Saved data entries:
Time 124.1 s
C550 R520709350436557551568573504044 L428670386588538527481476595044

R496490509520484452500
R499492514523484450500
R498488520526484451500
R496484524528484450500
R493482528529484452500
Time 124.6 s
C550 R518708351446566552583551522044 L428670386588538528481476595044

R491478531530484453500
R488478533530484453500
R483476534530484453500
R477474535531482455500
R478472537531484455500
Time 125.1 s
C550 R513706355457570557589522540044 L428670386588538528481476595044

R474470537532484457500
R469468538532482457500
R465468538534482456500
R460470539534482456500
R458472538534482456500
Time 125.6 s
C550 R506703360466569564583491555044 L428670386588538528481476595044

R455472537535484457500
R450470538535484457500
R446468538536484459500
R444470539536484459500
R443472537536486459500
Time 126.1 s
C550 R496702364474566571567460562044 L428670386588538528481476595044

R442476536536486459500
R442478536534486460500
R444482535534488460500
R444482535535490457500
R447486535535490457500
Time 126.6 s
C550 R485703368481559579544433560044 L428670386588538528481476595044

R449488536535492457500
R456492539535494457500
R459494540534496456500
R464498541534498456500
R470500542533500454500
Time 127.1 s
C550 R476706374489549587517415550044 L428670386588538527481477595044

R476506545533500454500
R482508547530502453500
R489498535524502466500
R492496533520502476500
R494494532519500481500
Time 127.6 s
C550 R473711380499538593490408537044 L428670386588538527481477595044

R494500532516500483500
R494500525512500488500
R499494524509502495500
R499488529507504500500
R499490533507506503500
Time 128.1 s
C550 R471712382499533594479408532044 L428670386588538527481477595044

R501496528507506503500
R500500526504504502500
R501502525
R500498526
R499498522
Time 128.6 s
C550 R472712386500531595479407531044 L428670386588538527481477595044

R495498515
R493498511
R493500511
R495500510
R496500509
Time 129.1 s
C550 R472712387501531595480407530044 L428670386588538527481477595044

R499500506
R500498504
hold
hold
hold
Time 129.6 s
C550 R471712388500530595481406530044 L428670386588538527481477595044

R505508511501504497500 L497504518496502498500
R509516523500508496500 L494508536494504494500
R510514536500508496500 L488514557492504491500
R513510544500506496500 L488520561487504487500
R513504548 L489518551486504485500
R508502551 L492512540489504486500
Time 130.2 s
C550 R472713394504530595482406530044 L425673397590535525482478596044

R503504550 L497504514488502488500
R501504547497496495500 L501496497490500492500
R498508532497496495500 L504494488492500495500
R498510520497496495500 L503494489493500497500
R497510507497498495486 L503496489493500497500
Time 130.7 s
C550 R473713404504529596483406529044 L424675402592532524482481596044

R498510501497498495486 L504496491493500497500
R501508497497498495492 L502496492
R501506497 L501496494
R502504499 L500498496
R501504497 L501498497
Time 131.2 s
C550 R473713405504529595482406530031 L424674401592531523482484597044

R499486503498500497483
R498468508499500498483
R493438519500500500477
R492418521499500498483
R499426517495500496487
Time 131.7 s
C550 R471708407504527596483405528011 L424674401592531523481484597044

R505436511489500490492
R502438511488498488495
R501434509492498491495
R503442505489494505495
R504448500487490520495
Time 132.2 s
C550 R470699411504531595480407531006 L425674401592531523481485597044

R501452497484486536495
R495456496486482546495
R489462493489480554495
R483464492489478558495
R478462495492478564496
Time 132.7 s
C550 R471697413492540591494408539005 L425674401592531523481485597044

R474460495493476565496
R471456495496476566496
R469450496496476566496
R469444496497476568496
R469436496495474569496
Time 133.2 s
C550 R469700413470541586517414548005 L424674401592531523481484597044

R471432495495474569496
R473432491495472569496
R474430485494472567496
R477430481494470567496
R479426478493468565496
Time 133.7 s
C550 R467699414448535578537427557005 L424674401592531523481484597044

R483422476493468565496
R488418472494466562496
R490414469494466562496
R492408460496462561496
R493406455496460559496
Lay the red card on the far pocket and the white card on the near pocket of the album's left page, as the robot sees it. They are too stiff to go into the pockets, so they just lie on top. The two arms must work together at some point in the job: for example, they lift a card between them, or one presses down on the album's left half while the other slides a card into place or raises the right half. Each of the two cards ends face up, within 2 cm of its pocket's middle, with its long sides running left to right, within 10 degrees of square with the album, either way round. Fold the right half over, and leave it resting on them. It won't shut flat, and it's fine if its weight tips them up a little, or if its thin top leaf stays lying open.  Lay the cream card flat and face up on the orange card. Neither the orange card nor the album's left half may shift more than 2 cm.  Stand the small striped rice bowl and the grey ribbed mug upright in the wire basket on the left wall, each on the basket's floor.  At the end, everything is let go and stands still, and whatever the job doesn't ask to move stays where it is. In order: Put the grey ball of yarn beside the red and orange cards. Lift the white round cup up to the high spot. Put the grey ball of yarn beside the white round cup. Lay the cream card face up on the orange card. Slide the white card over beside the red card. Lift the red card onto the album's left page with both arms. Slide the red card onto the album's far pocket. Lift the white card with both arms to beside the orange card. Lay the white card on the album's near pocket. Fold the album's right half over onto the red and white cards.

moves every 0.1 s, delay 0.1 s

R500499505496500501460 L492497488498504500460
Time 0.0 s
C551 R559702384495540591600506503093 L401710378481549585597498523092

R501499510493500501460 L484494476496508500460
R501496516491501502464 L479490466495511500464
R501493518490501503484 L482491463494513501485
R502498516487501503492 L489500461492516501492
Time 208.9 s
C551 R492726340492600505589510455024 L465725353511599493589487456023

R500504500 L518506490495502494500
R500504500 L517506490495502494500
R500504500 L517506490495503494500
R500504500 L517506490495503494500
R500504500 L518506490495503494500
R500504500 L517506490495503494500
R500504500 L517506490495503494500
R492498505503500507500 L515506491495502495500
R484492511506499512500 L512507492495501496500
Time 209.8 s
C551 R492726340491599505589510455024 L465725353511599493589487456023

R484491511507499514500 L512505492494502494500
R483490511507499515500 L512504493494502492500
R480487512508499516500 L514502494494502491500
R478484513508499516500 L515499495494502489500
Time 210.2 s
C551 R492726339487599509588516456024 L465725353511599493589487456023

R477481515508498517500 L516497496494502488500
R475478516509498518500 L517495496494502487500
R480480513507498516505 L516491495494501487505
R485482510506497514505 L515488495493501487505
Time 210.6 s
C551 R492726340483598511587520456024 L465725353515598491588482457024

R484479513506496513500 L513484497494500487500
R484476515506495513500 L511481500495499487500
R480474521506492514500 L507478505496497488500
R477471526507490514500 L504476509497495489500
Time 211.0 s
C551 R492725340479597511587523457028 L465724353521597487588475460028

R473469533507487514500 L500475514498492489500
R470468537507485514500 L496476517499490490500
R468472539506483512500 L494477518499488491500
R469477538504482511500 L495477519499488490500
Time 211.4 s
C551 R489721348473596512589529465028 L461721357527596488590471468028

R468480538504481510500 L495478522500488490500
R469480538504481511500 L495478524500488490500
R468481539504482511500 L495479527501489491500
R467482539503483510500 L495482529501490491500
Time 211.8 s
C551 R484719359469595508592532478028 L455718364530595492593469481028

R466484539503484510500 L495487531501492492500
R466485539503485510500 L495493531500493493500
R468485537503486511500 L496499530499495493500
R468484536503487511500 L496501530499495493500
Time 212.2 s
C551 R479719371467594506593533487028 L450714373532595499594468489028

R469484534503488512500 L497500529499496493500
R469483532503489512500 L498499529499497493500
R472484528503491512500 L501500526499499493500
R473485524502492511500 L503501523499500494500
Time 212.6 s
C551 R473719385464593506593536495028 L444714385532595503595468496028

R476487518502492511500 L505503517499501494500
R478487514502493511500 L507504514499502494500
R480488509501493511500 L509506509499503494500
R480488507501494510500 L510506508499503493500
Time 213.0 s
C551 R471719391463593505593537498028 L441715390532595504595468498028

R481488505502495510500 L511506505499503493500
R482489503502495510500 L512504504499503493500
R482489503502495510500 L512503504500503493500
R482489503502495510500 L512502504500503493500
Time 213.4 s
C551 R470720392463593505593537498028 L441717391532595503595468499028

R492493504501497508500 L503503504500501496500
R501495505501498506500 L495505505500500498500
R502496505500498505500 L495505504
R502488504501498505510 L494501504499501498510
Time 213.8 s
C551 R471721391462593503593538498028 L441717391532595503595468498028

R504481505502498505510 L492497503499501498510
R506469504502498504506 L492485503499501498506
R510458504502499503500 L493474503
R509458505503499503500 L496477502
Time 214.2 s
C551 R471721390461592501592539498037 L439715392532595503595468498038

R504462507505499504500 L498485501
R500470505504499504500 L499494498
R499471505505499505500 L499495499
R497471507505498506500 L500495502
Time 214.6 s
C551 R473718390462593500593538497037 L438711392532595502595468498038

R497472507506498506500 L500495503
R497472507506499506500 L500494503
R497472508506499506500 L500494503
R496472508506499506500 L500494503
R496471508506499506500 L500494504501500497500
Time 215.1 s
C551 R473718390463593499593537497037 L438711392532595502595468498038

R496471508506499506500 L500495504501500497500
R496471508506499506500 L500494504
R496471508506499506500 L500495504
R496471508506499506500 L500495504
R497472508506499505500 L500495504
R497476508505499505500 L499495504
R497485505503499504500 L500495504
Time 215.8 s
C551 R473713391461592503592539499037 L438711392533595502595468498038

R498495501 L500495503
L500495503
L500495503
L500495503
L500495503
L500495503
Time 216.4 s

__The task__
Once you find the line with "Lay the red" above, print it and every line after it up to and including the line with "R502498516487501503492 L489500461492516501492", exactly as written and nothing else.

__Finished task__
Lay the red card on the far pocket and the white card on the near pocket of the album's left page, as the robot sees it. They are too stiff to go into the pockets, so they just lie on top. The two arms must work together at some point in the job: for example, they lift a card between them, or one presses down on the album's left half while the other slides a card into place or raises the right half. Each of the two cards ends face up, within 2 cm of its pocket's middle, with its long sides running left to right, within 10 degrees of square with the album, either way round. Fold the right half over, and leave it resting on them. It won't shut flat, and it's fine if its weight tips them up a little, or if its thin top leaf stays lying open.  Lay the cream card flat and face up on the orange card. Neither the orange card nor the album's left half may shift more than 2 cm.  Stand the small striped rice bowl and the grey ribbed mug upright in the wire basket on the left wall, each on the basket's floor.  At the end, everything is let go and stands still, and whatever the job doesn't ask to move stays where it is. In order: Put the grey ball of yarn beside the red and orange cards. Lift the white round cup up to the high spot. Put the grey ball of yarn beside the white round cup. Lay the cream card face up on the orange card. Slide the white card over beside the red card. Lift the red card onto the album's left page with both arms. Slide the red card onto the album's far pocket. Lift the white card with both arms to beside the orange card. Lay the white card on the album's near pocket. Fold the album's right half over onto the red and white cards.

moves every 0.1 s, delay 0.1 s

R500499505496500501460 L492497488498504500460
Time 0.0 s
C551 R559702384495540591600506503093 L401710378481549585597498523092

R501499510493500501460 L484494476496508500460
R501496516491501502464 L479490466495511500464
R501493518490501503484 L482491463494513501485
R502498516487501503492 L489500461492516501492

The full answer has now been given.